The front line thereafter remained more or less static until September 1918 when the Allies, now including Greece, launched a new attack at Doiran. Once again the British assault failed, but the Serbs broke through in the mountains to the west. With no reserves and a starving population at home, the Bulgarians were forced into a general retreat, harried by the pursuing Allies. Bulgaria finally signed an armistice on 28 September 1918.
The army in the Balkans was criticised at the time as a waste of men and material, with the troops there having an easy time. However, drained of strength and morale by the harsh conditions, this poorly supplied force managed to bring about a successful conclusion.

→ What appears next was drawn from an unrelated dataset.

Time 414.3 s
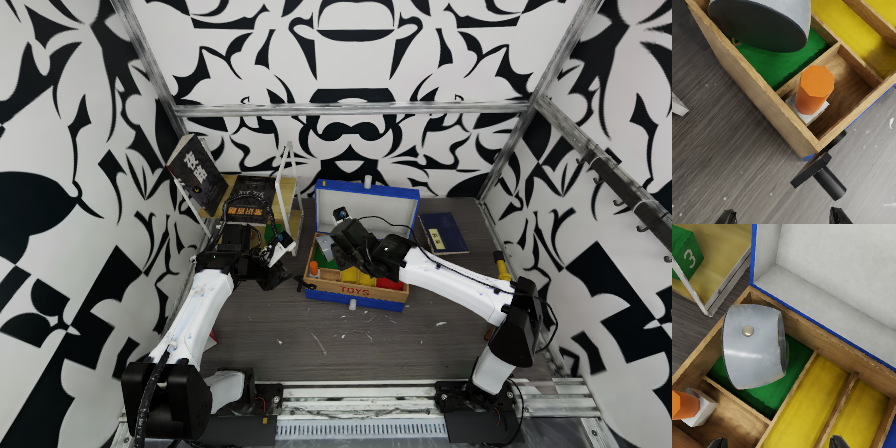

The campaign ended with the defeat of Bulgaria, liberation of Serbia and strategic exposure of Austria and Turkey.
Biography
Noel Edmund Drury (1884-1975) was born in March 1884. A Dublin protestant, he was the eldest son of John Girdwood Drury. In 1911 he was living in Saggart, County Dublin with his brother Kenneth and their housekeeper.
Following the outbreak of war, Drury volunteered for service and was commissioned as a second lieutenant. He was eventually posted to the 6th (Service) Battalion, which was formed at Naas, County Kildare in August 1914.
His battalion was allotted to 30th Brigade in 10th (Irish) Division. After initial training at the Curragh and Basingstoke, it embarked at Devonport in Plymouth on 11 July 1915 and sailed to Gallipoli. The battalion landed at Suvla Bay on 7 August 1915.
Drury was made temporary lieutenant four days later. His unit went on to fight at Sari Bair, Chocolate Hill and Hill 60. He was appointed temporary captain on 19 September 1915. In early October 1915 his battalion moved via Mudros, on the Aegean island of Lemnos, to Salonika.
After recovering from malaria in Ireland, Drury eventually rejoined his unit, which had moved to Palestine in September 1917. On 3 July 1918 it sailed from Alexandria, arriving at Taranto five days later and then moving by train to France. There it joined 197th Brigade in 66th (2nd East Lancashire) Division. Drury then served on the Western Front until the Armistice, fighting during the ‘Hundred Days’ offensive, including the Battles of the Selle and the Sambre.
In 1919 Drury’s address was 48 Fitzwilliam Square, Dublin. He left the Army in September 1921 with the rank of captain. He died in December 1975, aged 91, in the Dublin suburb of Foxrock and was buried nearby at Deansgrange Cemetery.